WASHINGTON — The fiscal year 2023 omnibus spending bill provides two agencies with much, but not all, of the budget increases they requested to take on new or expanding commercial space work.
The omnibus spending bill released by Congressional appropriators included $70 million for the Office of Space Commerce, located within the National Oceanic and Atmospheric Administration in the Commerce Department. The administration requested $87 million for the office in its budget request in March.
That amount, though, is still far above the $16 million the office received in fiscal year 2022. The office sought a large increase to ramp up development of a civil space traffic management system. That funding would go towards hiring staff and establishing an open architecture data repository, or OADR, that would aggregate space situational awareness data from multiple sources that would be used to provide warnings of potential conjunctions.
The report accompanying the omnibus did not provide any specific direction on the office’s activities, beyond providing a detailed spending plan and a five-year strategic plan for the office.
Another part of the omnibus, funding the Federal Aviation Administration, included $37.854 million for its Office of Commercial Space Transportation. The office, which received $32.47 million in fiscal year 2022, requested $42.5 million for 2023.
The FAA sought the increase for the office in order to hire more staff to keep up with a growing pace of commercial launch and reentry activities that it licenses. That growth in commercial activity, including companies applying for new launch licenses, was straining the office.

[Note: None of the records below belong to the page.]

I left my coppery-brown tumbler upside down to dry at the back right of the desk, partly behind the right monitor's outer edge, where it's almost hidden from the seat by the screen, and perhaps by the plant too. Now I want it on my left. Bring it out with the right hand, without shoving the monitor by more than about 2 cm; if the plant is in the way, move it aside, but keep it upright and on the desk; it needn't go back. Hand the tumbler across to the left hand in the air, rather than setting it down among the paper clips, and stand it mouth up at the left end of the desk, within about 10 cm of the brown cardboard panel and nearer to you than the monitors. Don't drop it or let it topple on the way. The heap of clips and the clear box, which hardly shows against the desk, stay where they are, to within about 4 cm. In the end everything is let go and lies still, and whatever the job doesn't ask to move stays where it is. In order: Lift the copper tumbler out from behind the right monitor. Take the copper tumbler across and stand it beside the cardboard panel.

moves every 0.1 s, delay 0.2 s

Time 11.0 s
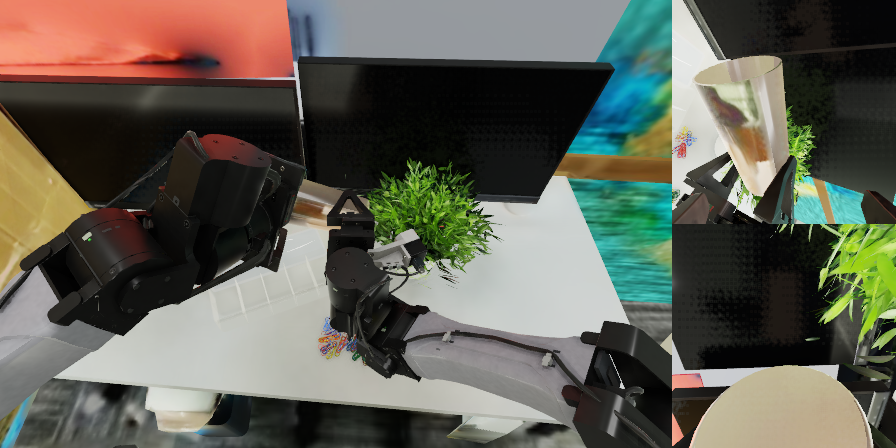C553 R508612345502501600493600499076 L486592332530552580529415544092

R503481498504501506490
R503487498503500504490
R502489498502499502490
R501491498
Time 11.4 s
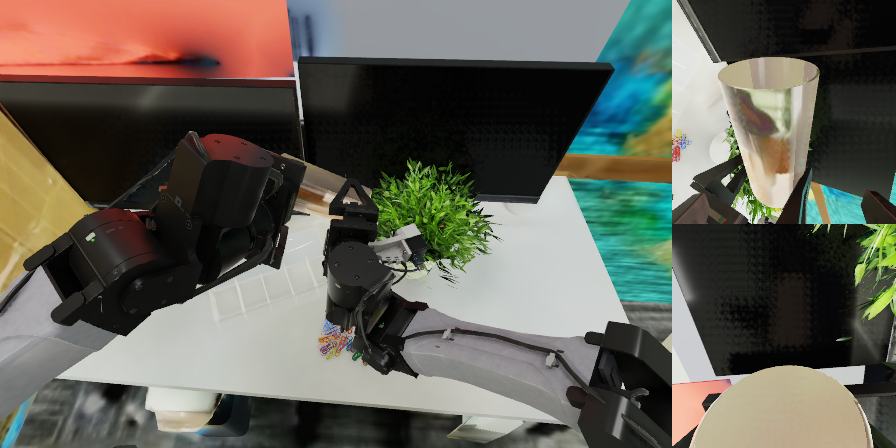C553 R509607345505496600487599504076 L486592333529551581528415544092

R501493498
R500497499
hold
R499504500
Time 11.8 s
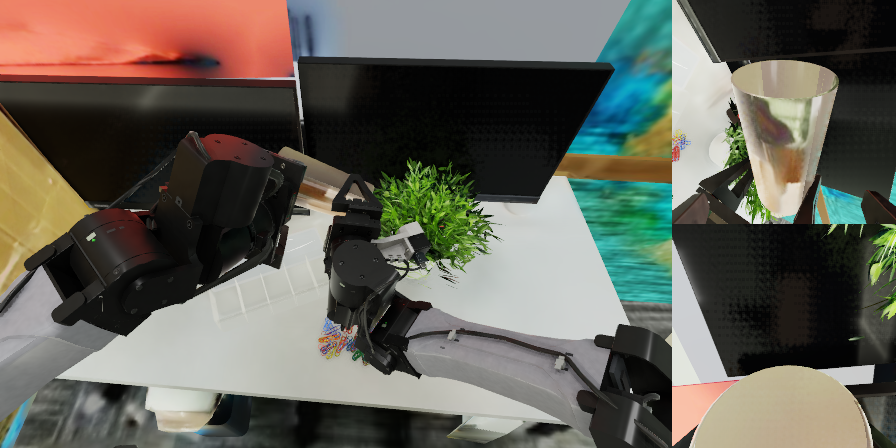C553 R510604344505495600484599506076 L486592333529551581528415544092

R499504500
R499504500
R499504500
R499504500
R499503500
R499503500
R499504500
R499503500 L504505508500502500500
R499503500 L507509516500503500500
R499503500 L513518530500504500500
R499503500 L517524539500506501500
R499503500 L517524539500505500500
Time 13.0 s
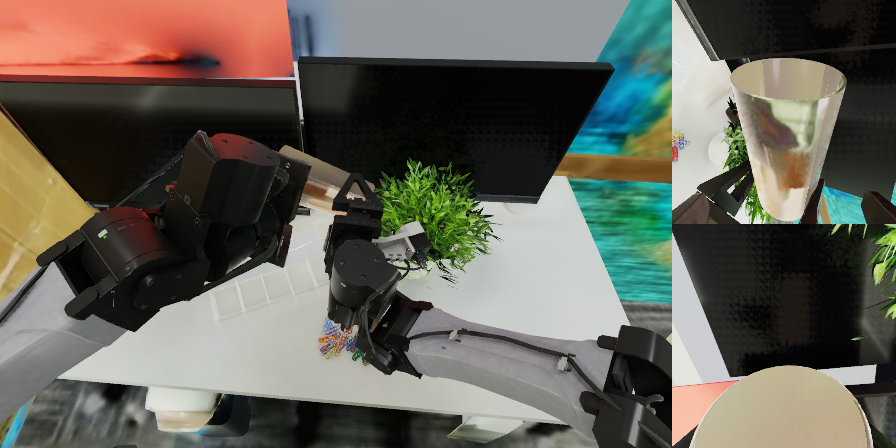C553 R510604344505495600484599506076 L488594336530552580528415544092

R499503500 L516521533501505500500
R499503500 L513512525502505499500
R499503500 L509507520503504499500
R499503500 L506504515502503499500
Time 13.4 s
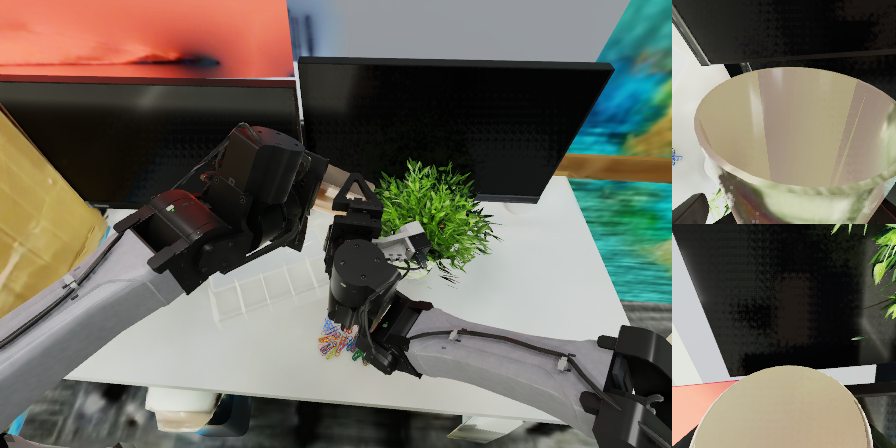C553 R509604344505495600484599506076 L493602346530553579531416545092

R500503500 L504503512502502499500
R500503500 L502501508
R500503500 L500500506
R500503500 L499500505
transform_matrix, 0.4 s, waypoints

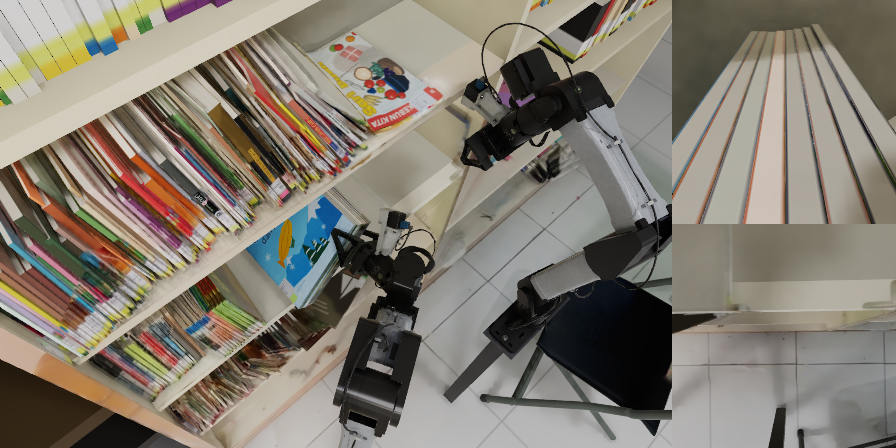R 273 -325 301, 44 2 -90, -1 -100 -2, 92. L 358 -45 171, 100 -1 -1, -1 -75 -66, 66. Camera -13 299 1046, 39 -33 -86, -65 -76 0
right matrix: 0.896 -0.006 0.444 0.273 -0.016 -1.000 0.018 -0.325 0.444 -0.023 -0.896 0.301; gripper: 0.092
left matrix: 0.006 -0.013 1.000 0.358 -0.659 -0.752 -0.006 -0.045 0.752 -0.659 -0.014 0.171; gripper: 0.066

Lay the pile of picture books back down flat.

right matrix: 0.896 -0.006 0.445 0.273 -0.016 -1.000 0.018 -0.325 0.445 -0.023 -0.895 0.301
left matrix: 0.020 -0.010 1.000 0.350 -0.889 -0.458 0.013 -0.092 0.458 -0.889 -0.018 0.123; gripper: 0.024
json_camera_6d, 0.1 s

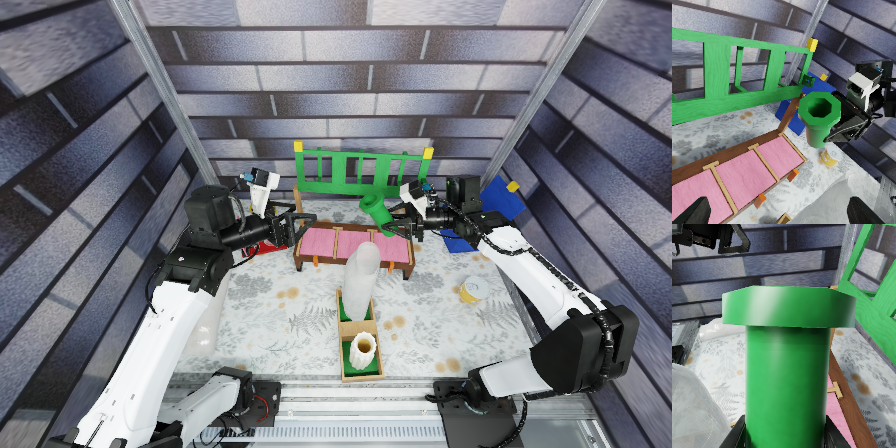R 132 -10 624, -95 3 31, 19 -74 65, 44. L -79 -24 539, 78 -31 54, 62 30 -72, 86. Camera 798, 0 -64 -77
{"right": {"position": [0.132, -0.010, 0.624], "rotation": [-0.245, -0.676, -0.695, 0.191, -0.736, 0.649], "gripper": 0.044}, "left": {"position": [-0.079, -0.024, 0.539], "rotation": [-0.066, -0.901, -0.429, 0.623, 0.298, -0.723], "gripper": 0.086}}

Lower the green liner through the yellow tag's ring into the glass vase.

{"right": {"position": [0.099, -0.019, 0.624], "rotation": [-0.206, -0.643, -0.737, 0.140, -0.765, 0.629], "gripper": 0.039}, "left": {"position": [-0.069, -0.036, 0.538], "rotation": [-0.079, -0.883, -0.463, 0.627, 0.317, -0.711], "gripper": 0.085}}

“The number of applicants is at an all-time high. We are processing applications for new activities, modifications, waiver requests, you name it, we’re in the business of working that, all simultaneously, with a limited number of staff,” Kelvin Coleman, FAA associate administrator for commercial space transportation, said at a Dec. 15 meeting of the Commercial Space Transportation Advisory Committee (COMSTAC). “That’s become more challenging.”
He said at the meeting he hoped the fiscal year 2023 budget would provide the increase the FAA sought to allow the office to hire more personnel. “We certainly do not want to be, and don’t intend to be, the bottleneck” for the commercial spaceflight industry, he said.
The office was preparing to prioritize work given limited resources, putting some unspecified activities into a queue. “We certainly can’t work everything simultaneously, given the staff we have,” he told COMSTAC, because of concerns that doing too much at one would overstretch staff and lead to safety lapses.
The report accompanying the bill directed the FAA to hire up to 40 more people for the office with the additional funding. It also requested a report within 90 days on efforts to integrate commercial space operations into the national airspace system, data on delays to commercial aviation caused by commercial spaceflight activities and an evaluation of the impact of commercial spaceflight on the environment and communities.
In addition to the operational funding for the FAA commercial space transportation office, the omnibus bill includes $5 million to support commercial space integration airspace research and development and $4.7 million for commercial space transportation safety work.
Weather satellite funding cut
Elsewhere in the NOAA section of the omnibus bill, appropriators cut requested funding for the agency’s next-generation geostationary weather satellite effort, called Geostationary Extended Operations or GeoXO. NOAA requested $653.8 million for GeoXO to complete Phase A formulation studies for two instruments planned for those satellites, an imager and a sounder, and start Phase A work on the remaining instruments and the spacecraft.
The omnibus, though, included less than half that amount, $285 million. Appropriators said the funding will be sufficient to complete the current formulation studies on schedule and award a development contract for the imager. It called on NOAA to provide a report on user needs and requirements for those next-generation satellites and lifecycle cost estimates for those satellites.
Other weather satellite programs received their requested funding with the exception of Polar Weather Satellite, which covers future polar-orbiting weather satellites. NOAA requested $350.2 million for the program but the omnibus provided $180.5 million. The report accompanying the omnibus did not explain the funding cut.